All of this attention re-established Gonella, at least until the advent of The Beatles brought the trad jazz boom to a halt. He moved to Lancashire in 1962, and toured regularly on the Northern club circuit until his alleged retirement on his 65th birthday, on 7 March 1973.

== Post-retirement ==
That retirement did not last long. Drummer Ted Easton persuaded him to come to play to his (Easton's) club in the Netherlands during the mid-1970s, and a new recording of a song he had first cut with Roy Fox in 1931, "Oh, Monah", became a big hit in the Netherlands.

It was to be his final flourish on trumpet, but he continued to sing after moving to Gosport, Hampshire, in 1977 – where a square was renamed in his honour in 1994, and was always happy to stand up and do so in a local pubs or at the Gosport Jazz Club.

Digby Fairweather's New Georgians paid tribute to Gonella's musical heritage in 1984, and Fairweather and fellow trumpeter Humphrey Lyttelton co-hosted a television tribute, Fifty Years of Nat Gonella, the following year, in which Gonella himself was an enthusiastic participant.

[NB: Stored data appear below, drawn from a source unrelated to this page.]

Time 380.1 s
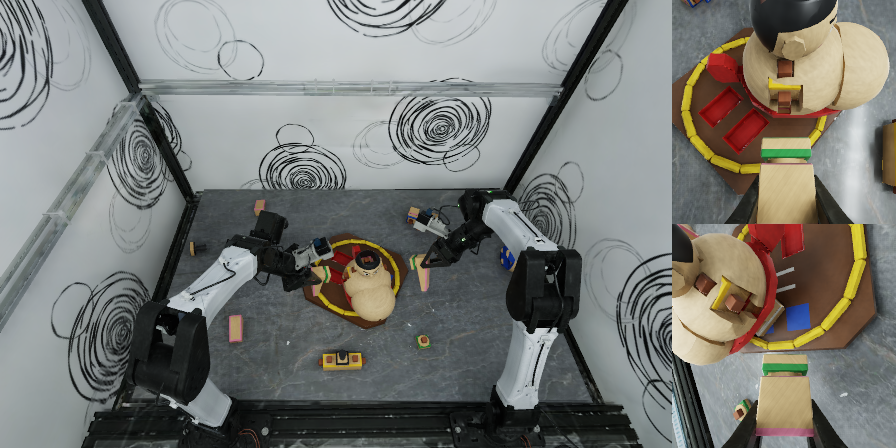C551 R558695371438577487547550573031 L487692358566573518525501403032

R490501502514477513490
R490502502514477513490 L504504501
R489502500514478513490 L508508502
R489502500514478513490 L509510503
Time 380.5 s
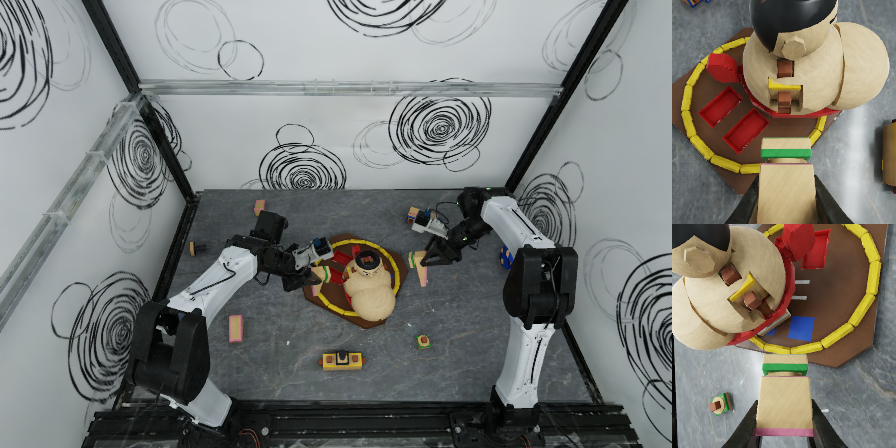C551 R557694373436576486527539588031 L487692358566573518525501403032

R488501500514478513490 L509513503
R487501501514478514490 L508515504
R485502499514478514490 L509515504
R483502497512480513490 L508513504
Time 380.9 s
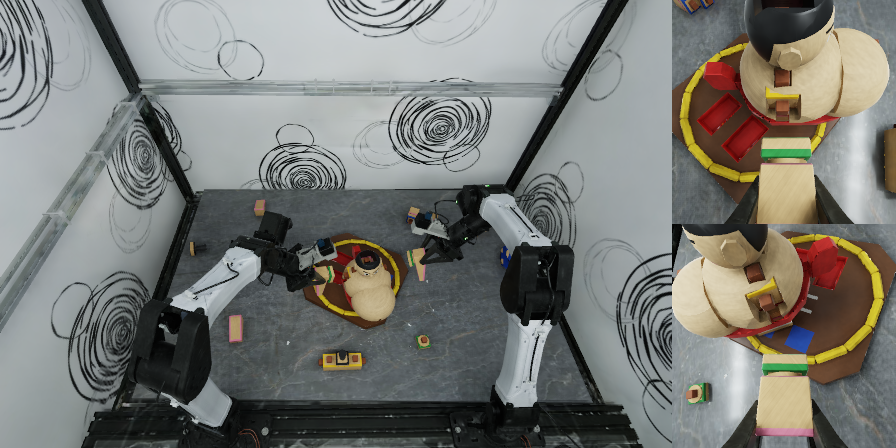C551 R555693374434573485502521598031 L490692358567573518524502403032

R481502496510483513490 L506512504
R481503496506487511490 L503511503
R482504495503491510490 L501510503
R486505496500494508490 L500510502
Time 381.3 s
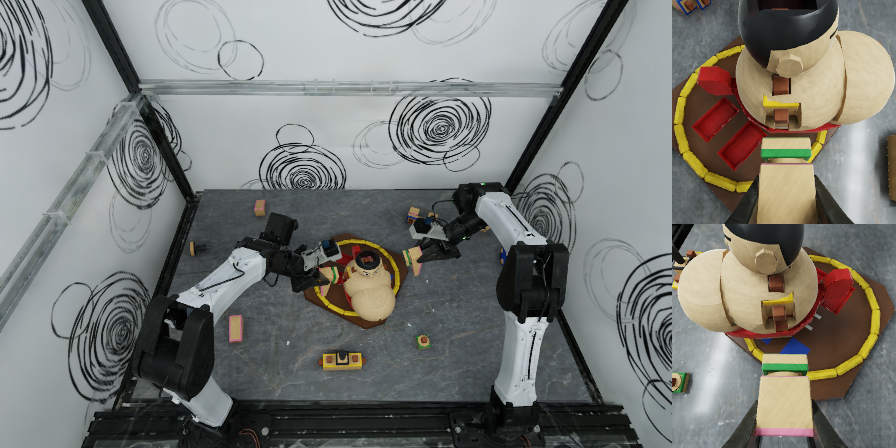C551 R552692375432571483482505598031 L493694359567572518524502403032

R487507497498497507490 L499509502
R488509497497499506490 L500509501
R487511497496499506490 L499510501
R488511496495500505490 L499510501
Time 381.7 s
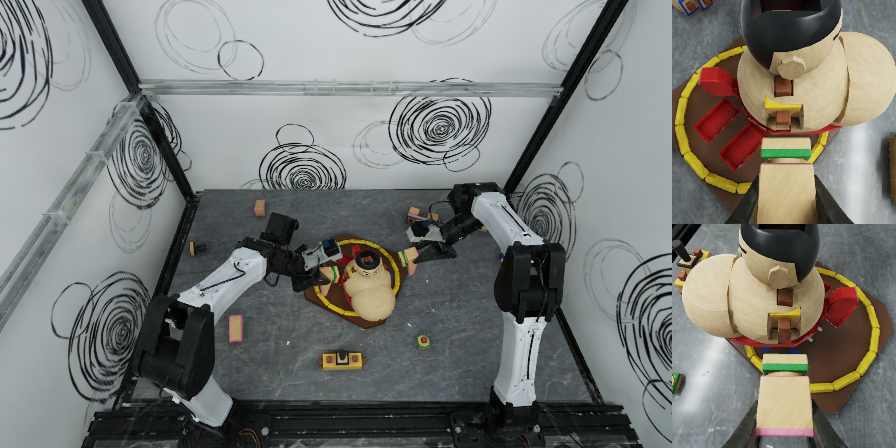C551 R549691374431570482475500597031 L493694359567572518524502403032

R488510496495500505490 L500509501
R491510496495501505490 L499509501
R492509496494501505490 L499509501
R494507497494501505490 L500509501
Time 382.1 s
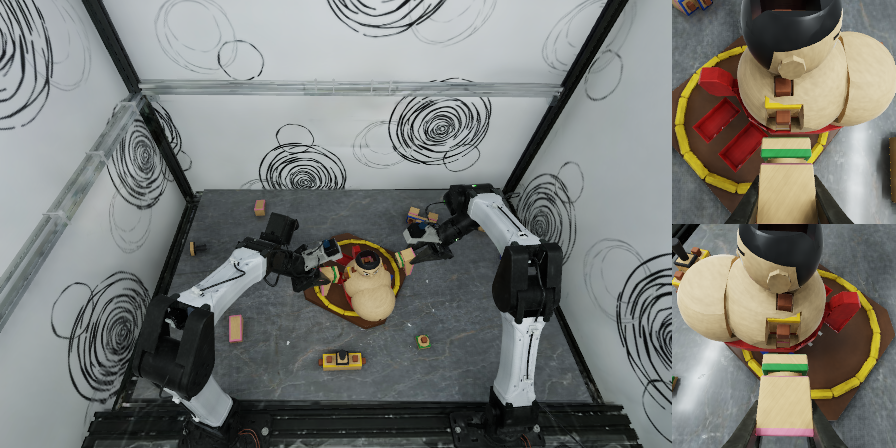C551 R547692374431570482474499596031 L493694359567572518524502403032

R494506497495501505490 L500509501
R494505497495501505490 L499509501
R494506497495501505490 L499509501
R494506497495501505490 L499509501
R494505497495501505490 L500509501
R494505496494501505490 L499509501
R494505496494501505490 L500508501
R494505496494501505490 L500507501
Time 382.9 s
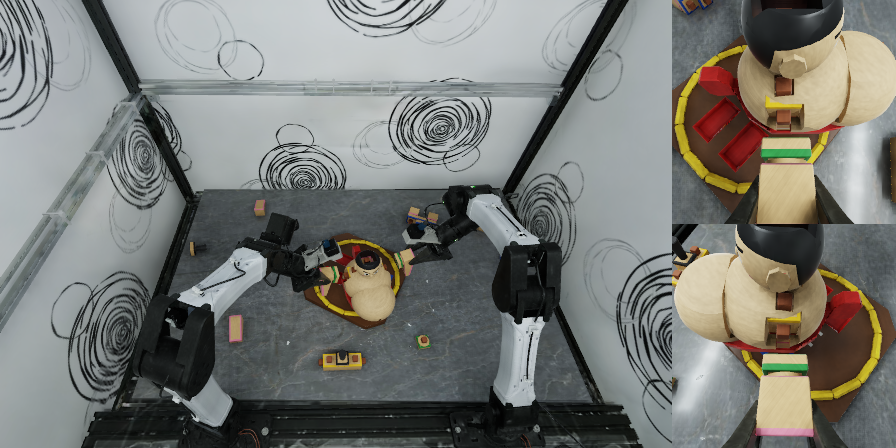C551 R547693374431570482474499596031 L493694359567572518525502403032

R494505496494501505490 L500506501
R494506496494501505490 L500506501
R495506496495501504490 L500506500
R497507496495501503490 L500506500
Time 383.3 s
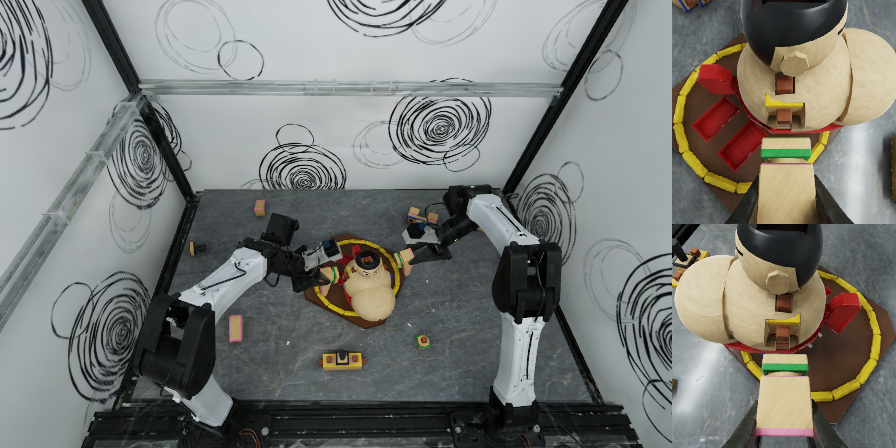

He continued to sing occasionally with various bands, and made the headlines again in 1997 when a sampled excerpt of his trumpet playing from a recording he made in 1932 was used in White Town's number one pop hit "Your Woman". The same sample was later used for Dua Lipa's 2020 song "Love Again".

Nat Gonella died at the Gosport War Memorial Hospital, Hampshire on 6 August 1998, aged 90.

Gonella was a down-to-earth and unassuming character, and remained so throughout his life. On BBC Radio 4, Barry Humphries said that "Oh Mona" was one of two tracks that had most appealed to him in his life. Humphrey Lyttelton is among those who have testified to the fact that fame and success sat easily on Gonella's shoulders, and reports that he would show genuine astonishment when Lyttelton would confess, as well as other prominent musicians, to Gonella having been his first jazz hero.